En la dirección musical y al piano el maestro Angel Rodríguez, originario de Cuba, isla bruja, pedazo de tierra donde se han fundido, a base de magia y canto, las raíces criollas del fuego Mexicano. Rodríguez evidencia en sus ataques y seducciones al teclado, la volcadura de emociones que renacen de la partitura en cada tema, tocándolo no sólo con el virtuosismo de su digitación, sino con gozo demoníaco a veces, sagrada gravedad y controlada impostura, que permiten que cada uno de sus movimientos - trágicos o exquisitos- lleguen al alma y al cuerpo del que está en la última mesa.

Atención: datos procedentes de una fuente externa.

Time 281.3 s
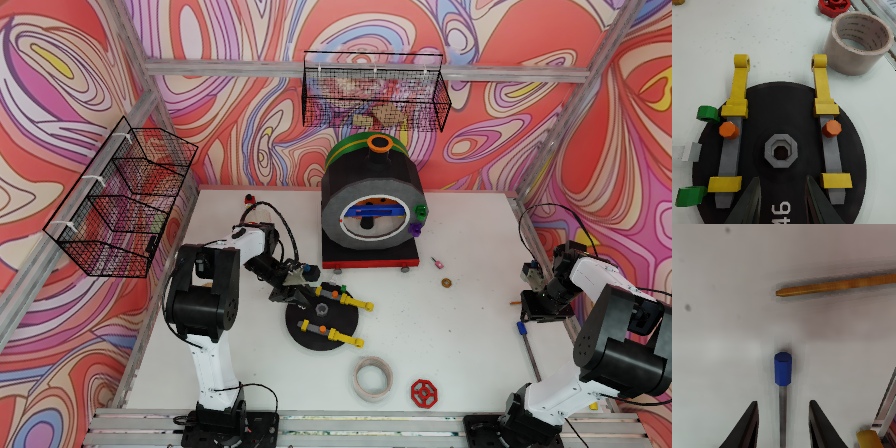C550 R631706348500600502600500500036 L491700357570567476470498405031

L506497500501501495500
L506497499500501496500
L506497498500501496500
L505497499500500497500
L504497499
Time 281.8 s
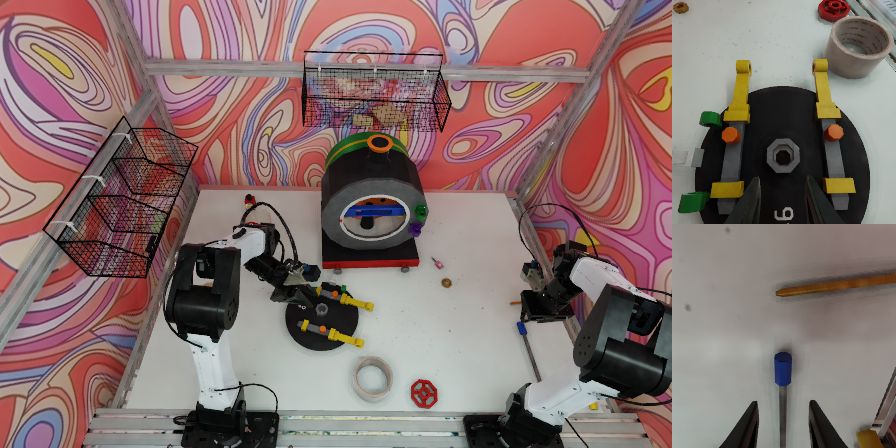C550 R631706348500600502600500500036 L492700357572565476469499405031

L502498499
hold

Los temas que conforman el programa recogen momentos álgidos de la historia de la ópera y pasajes dorados del alma de América Latina; se desliza del bel canto a la canción romántica con una sutileza y a la vez una intensidad dramática en los arreglos y en la interpretación, que es difícil precisar en qué momento da el vuelco mortal. Y es el idioma, acaso, quien avisa que la diva ha salido del ambiente clásico y restalla los temas populares, dotándolos de un brío olímpico, casi mitológico ; retratos sonoros de una época tan anhelada como perdida, que nutre el hoy aciago en que la identidad se tambalea. Asomo de antaño que sigue nutriendo la esencia nacional, en tanto no se congele en el estereotipo (estéril tipo), sino que dispare una moderna mexicanidad arraigada en estas y otras singularidades vivas, orgánicas, y en constante transformación, compromiso esencial de arte.

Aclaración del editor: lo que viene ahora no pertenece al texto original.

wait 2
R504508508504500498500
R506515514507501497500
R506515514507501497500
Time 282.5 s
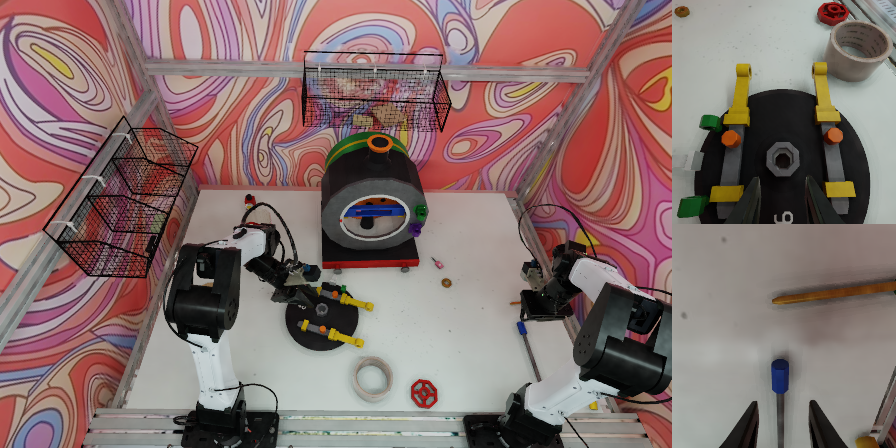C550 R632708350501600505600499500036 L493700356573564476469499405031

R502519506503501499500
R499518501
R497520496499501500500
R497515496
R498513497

Los acompaña un ensamble de percusiones y cuerdas que dota de una teatralidad a veces rayana en el melodrama de los grandes salones de baile de los años cuarenta. Los timbales dan el acento trágico, abriendo portales de emoción o rematando frases que cierran pasajes interiores con la brillantez unísona del platillo. Contrabajo, chelo, congas, xilófono, timbales, güiro y maracas, dan los acentos al Son, que condimenta la cadencia melódica. Erotismo de gala; sublime veleidad.